Тонкий вдруг побледнел, окаменел, но скоро лицо его искривилось во все стороны широчайшей улыбкой; казалось, что от лица и глаз его посыпались искры. Сам он съежился, сгорбился, сузился... Его чемоданы, узлы и картонки съежились, поморщились... Длинный подбородок жены стал еще длиннее; Нафанаил вытянулся во фрунт и застегнул все пуговки своего мундира...

— Я, ваше превосходительство... Очень приятно-с! Друг, можно сказать, детства и вдруг вышли в такие вельможи-с! Хи-хи-с.

— Ну, полно! — поморщился толстый.— Для чего этот тон? Мы с тобой друзья детства — и к чему тут это чинопочитание!

— Помилуйте... Что вы-с...— захихикал тонкий, еще более съеживаясь.— Милостивое внимание вашего превосходительства... вроде как бы живительной влаги... Это вот, ваше превосходительство, сын мой Нафанаил... жена Луиза, лютеранка, некоторым образом...

Толстый хотел было возразить что-то, но на лице у тонкого было написано столько благоговения, сладости и почтительной кислоты, что тайного советника стошнило. Он отвернулся от тонкого и подал ему на прощанье руку.

Тонкий пожал три пальца, поклонился всем туловищем и захихикал, как китаец: «хи-хи-хи». Жена улыбнулась. Нафанаил шаркнул ногой и уронил фуражку. Все трое были приятно ошеломлены.

***

Ванька

Ванька Жуков, девятилетний мальчик, отданный три месяца тому назад в ученье к сапожнику Аляхину, в ночь под Рождество не ложился спать.
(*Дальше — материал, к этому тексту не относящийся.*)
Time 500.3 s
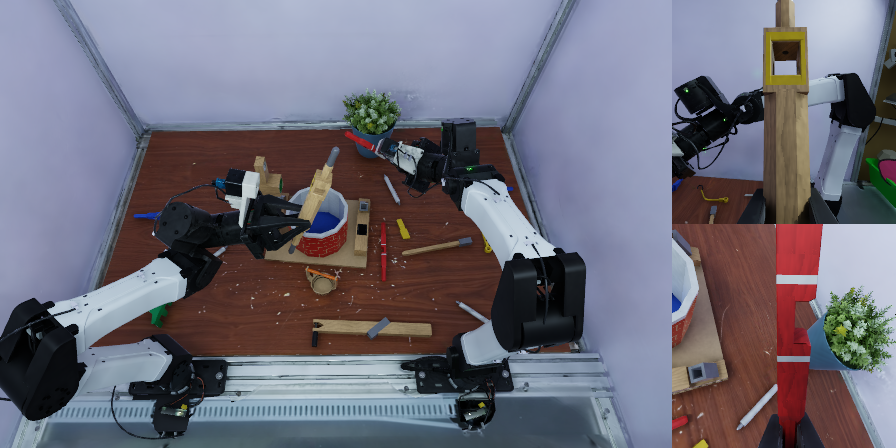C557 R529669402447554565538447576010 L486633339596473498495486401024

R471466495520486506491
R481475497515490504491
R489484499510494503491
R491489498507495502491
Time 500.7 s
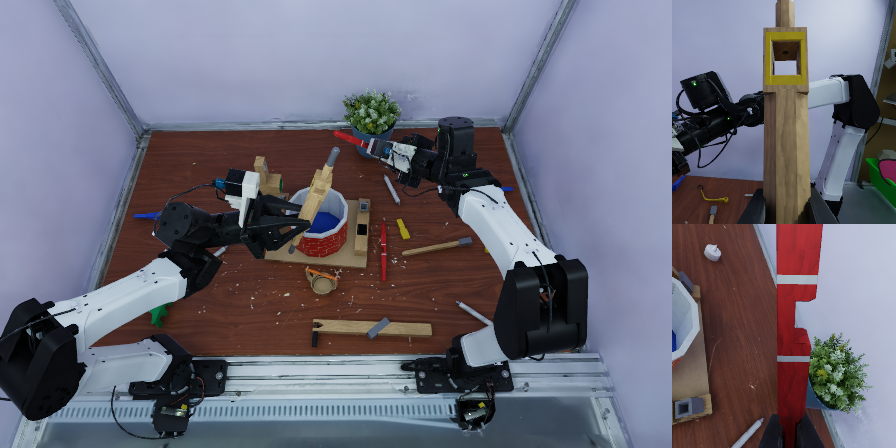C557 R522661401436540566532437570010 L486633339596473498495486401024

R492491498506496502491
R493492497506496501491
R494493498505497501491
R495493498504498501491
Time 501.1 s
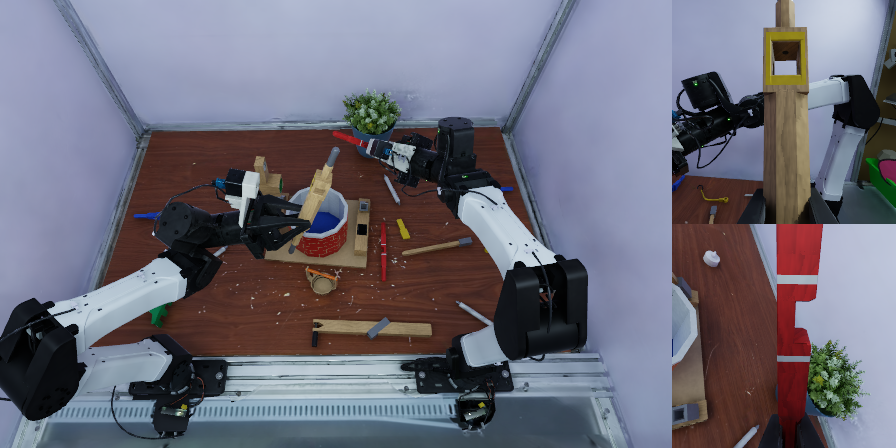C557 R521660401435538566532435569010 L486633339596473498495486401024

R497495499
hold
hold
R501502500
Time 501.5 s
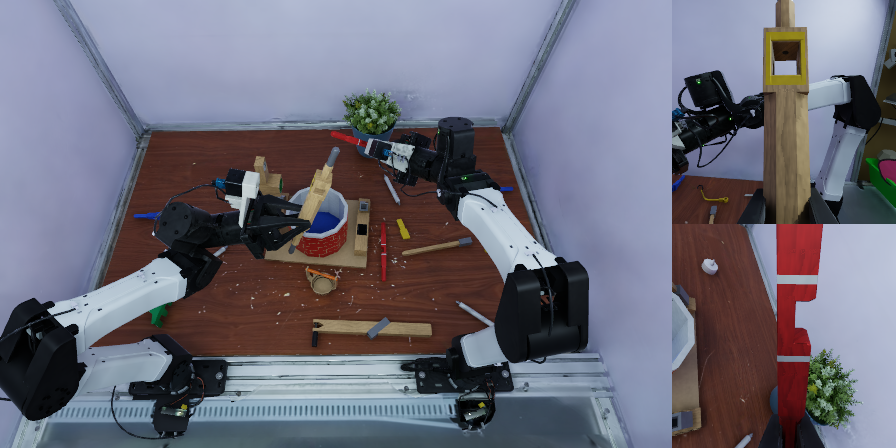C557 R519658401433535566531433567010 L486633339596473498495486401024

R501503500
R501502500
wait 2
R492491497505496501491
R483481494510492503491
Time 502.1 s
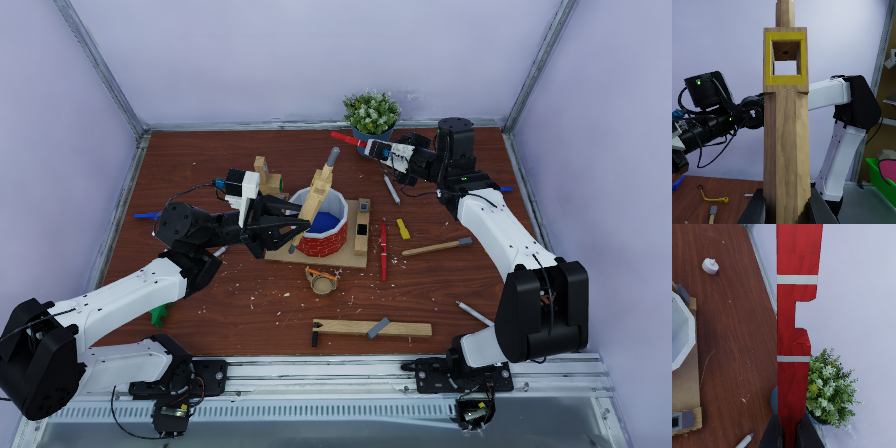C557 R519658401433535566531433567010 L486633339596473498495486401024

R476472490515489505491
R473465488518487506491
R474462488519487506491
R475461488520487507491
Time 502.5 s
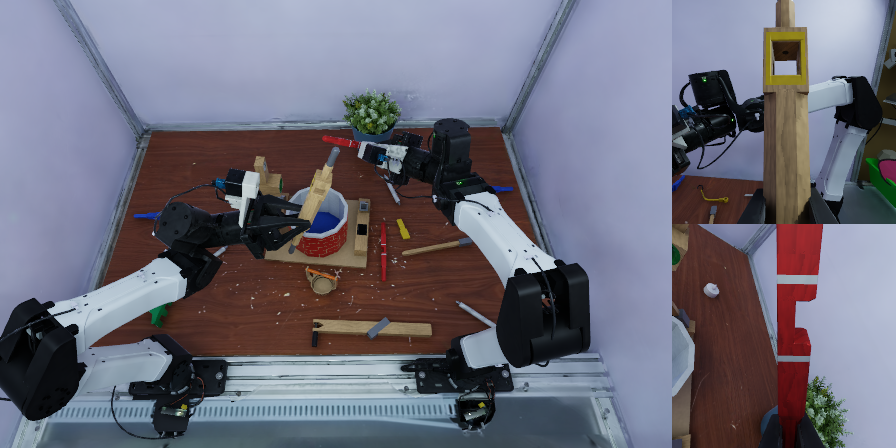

Дождавшись, когда хозяева и подмастерья ушли к заутрене, он достал из хозяйского шкапа пузырек с чернилами, ручку с заржавленным пером и, разложив перед собой измятый лист бумаги, стал писать. Прежде чем вывести первую букву, он несколько раз пугливо оглянулся на двери и окна, покосился на темный образ, по обе стороны которого тянулись полки с колодками, и прерывисто вздохнул. Бумага лежала на скамье, а сам он стоял перед скамьей на коленях.

«Милый дедушка, Константин Макарыч! — писал он. — И пишу тебе письмо. Поздравляю вас с Рождеством и желаю тебе всего от господа бога. Нету у меня ни отца, ни маменьки, только ты у меня один остался».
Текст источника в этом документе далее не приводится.